Em seguida, há alguns tópicos padronizados que abrangem medidas básicas de segurança: como definir uma senha forte, como utilizar a autenticação de dois fatores e, é claro, como reconhecer sites de phishing e fraudulentos com base em atributos característicos e conteúdo da mensagem. Os funcionários também precisam saber a quem relatar as atividades suspeitas; como utilizar softwares ou serviços na nuvem; o que fazer caso indivíduos suspeitos sejam identificados nas dependências do escritório; e como utilizar tecnologias de segurança, como um gerenciador de senhas.

Além disso, a empresa deve explicar aos funcionários que, caso adquiram um dispositivo móvel da empresa ou um iPad, devem ter cuidado com o que baixam e instalam nele. Existem muitos aplicativos móveis fraudulentos, por isso, é importante mostrar aos funcionários como conferir a segurança de um aplicativo antes de o instalar. Isso também se aplica à instalação de diversos programas em um dispositivo durante o trabalho remoto. E, evidentemente, o funcionário precisa saber com quem entrar em contato caso aconteça algo. No final do ano passado, percebemos chamadas falsas vindas da Microsoft, foi uma oportunidade de informar nossos funcionários sobre o que conferir e o porquê dessas chamadas.

Por que a administração de qualquer empresa deve evitar assustar as pessoas com as possíveis consequências pessoais dos ataques cibernéticos?

Porque, após cinco minutos de amedrontamento, os funcionários param de ouvir, e a única conclusão à qual se prendem é de que tudo o que fizerem dará errado e resultará em uma demissão ou prisão.
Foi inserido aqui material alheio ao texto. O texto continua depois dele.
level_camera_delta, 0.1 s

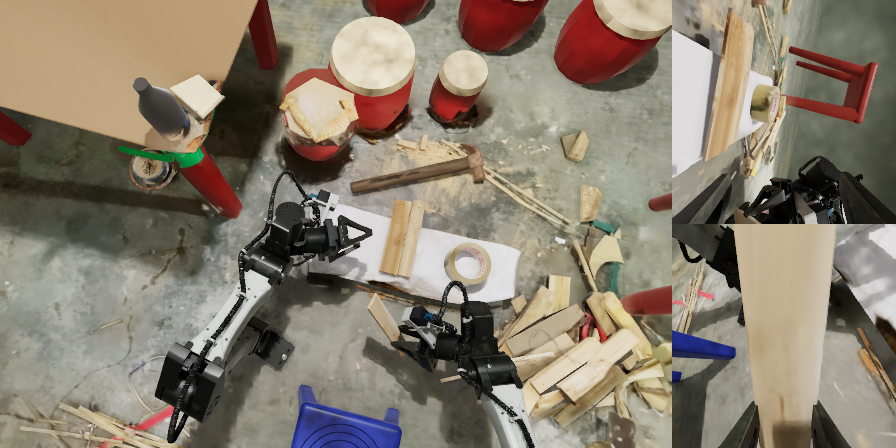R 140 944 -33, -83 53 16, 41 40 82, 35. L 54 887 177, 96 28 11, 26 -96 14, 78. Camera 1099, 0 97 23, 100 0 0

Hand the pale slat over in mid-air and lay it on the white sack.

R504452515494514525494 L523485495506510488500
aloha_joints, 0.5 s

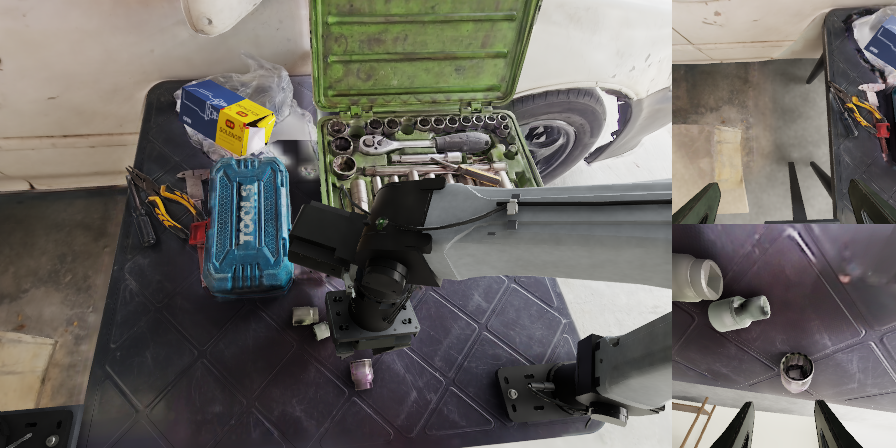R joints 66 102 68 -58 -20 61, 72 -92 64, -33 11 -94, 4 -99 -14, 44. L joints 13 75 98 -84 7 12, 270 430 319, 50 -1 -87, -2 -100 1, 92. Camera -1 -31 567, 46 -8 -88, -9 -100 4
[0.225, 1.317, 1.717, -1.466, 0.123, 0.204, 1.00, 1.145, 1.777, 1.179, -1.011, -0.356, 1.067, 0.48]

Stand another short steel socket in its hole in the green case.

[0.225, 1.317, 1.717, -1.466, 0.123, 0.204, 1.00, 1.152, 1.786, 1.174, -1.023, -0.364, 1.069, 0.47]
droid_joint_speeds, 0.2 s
O perigo de criar uma mentalidade tão pessimista é que ela pode resultar em funcionários desistindo, desde o início, e pensando que não há sentido em ser cuidadoso, pois eles vão errar de qualquer maneira. Portanto, é melhor comunicar de forma positiva, apontando ameaças comuns e mostrando como evitá-las não apenas no trabalho, mas também em casa. Todos nós temos pessoas com as quais nos importamos, e quando podemos mostrar aos funcionários como proteger não apenas os interesses de seus empregadores, mas também os de seus pais, cônjuges ou filhos em determinados casos, podemos despertar seu interesse.
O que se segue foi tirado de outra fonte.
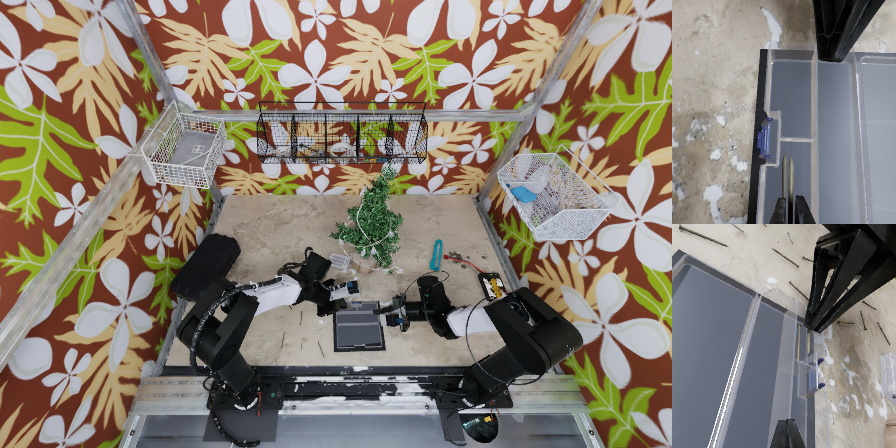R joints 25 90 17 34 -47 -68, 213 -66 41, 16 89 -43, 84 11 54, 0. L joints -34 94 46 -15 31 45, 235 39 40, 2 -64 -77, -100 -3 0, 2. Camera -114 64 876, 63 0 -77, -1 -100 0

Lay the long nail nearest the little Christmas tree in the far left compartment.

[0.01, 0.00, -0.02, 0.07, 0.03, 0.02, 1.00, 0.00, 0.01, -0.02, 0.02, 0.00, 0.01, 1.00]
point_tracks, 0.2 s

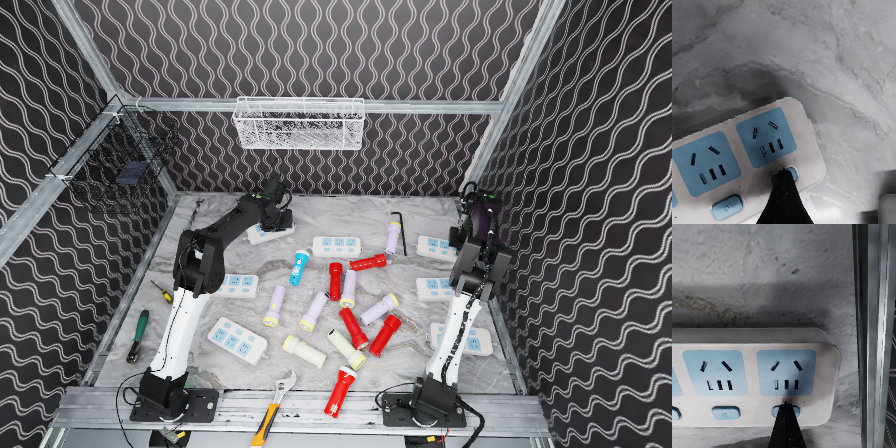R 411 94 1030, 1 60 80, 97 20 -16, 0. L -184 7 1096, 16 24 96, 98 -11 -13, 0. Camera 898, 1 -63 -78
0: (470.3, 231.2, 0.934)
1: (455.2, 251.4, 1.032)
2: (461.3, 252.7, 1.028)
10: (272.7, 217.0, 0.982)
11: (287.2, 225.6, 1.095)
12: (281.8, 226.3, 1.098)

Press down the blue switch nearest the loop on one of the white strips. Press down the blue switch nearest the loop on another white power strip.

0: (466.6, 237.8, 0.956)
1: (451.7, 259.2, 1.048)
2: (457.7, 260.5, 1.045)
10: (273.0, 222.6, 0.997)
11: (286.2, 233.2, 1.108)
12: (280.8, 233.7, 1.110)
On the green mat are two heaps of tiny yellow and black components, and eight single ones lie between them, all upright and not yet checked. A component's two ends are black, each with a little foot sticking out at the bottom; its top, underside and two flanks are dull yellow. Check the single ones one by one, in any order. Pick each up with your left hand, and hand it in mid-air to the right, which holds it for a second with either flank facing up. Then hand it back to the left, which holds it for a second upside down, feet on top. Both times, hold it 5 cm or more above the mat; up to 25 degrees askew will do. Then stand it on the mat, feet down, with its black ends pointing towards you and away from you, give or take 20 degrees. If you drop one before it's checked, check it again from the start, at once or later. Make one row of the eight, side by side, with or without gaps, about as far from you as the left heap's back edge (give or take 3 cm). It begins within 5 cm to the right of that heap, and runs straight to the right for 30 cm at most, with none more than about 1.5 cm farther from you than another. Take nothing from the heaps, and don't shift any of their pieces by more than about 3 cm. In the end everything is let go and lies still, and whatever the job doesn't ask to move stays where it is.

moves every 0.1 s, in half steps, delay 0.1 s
Você costuma enviar quizzes para os seus colegas? Seria a gamificação uma boa maneira de explicar tudo isso aos funcionários?
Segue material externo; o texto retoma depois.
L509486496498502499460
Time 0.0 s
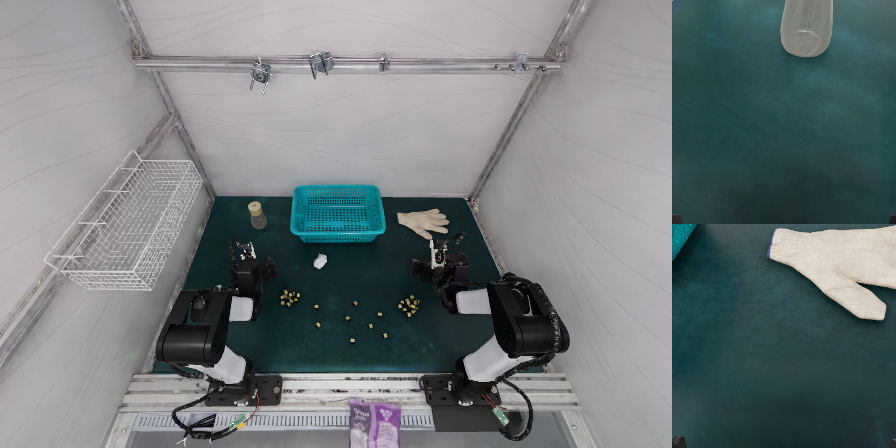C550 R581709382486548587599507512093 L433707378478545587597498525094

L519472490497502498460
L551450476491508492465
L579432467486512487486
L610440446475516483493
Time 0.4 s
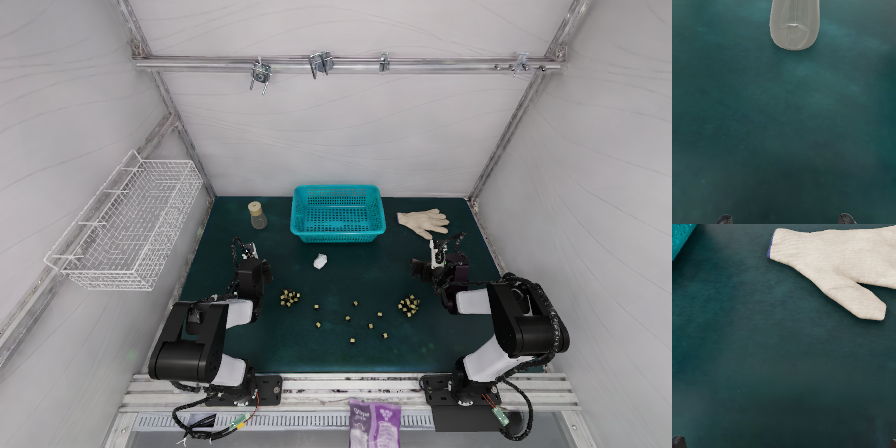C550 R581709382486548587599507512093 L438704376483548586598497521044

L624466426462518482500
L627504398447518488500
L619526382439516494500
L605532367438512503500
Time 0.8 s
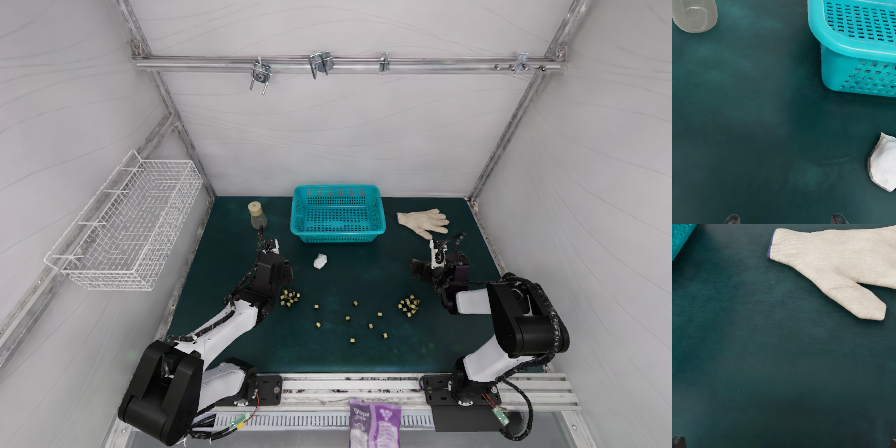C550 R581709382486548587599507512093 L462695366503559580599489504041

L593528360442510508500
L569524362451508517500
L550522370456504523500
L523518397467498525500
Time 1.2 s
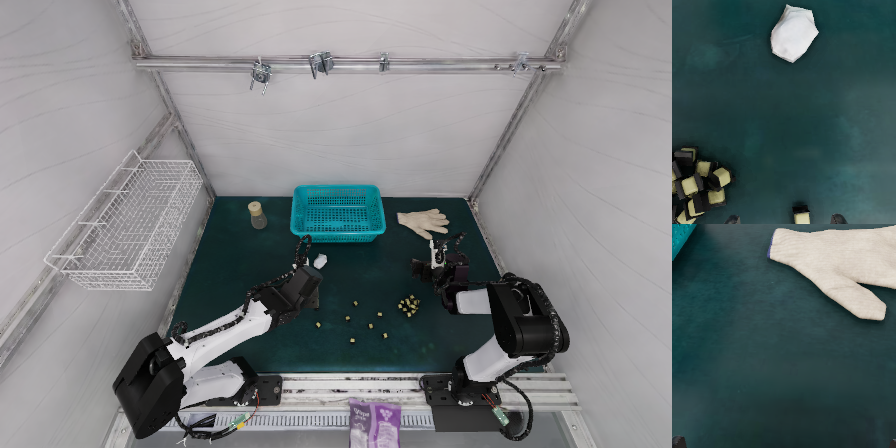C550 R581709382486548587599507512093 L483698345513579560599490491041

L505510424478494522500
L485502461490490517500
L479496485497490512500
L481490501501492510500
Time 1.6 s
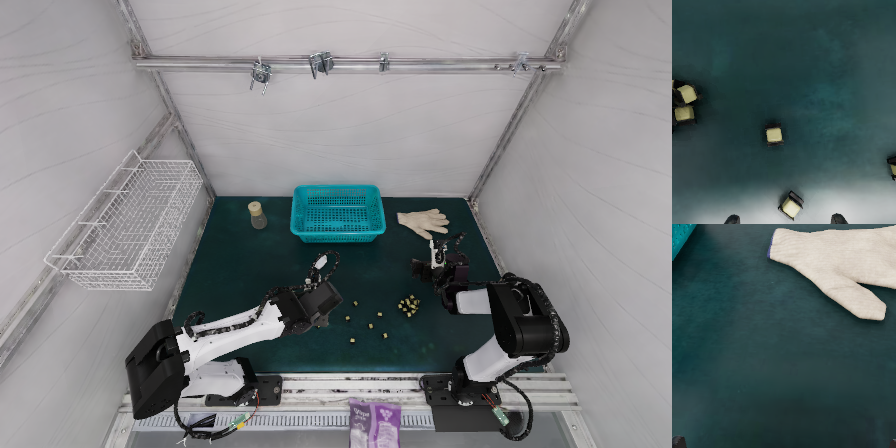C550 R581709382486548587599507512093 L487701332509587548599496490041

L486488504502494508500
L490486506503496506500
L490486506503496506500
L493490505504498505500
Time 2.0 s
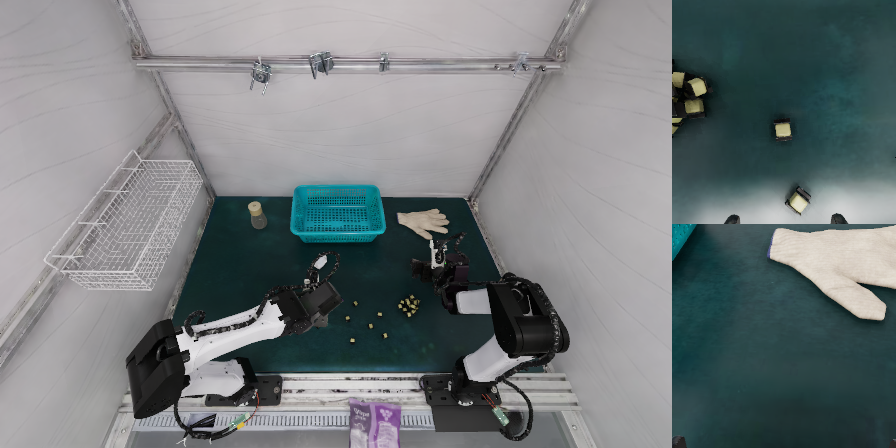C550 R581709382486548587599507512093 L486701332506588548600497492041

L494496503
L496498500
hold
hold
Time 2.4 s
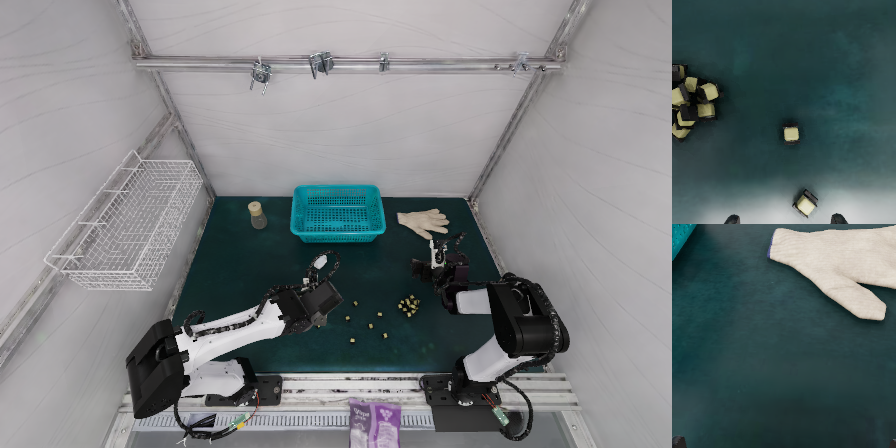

Caso seja utilizada com sabedoria, com certeza, é uma boa maneira. Caso você decida tentar a simulação de phishing em uma empresa, por exemplo, é preciso pensar um pouco antes. O objetivo não é pegar o maior número possível de pessoas, mas dar a elas a chance de reconhecer o phishing e “ganhar”, derrotando o invasor. Quando as pessoas sabem que seguiram a forma correta e foram capazes de denunciar um ataque, isso as fortalece.

Outro bom exemplo de gamificação no treinamento de cibersegurança seria uma história em quadrinhos interativa com vídeos, em que o personagem principal faz diferentes missões e ganha alguns pontos, à medida que atinge os objetivos os jogadores bem-sucedidos receberiam uma pequena recompensa no final.

É dessa forma que criamos uma cultura de consciência cibernética?

Falamos sobre todos os pequenos passos e aspectos que ajudam na sua construção. Todas as pessoas da empresa devem conhecer as principais questões de segurança, desde os funcionários até os diretores “C-level” (cargos executivos). O objetivo é poder oferecer suporte à segurança e, assim, à própria empresa. E, quando todos entenderem isso e perceberem o que está acontecendo ao seu redor, apoiarão a resiliência de toda a empresa.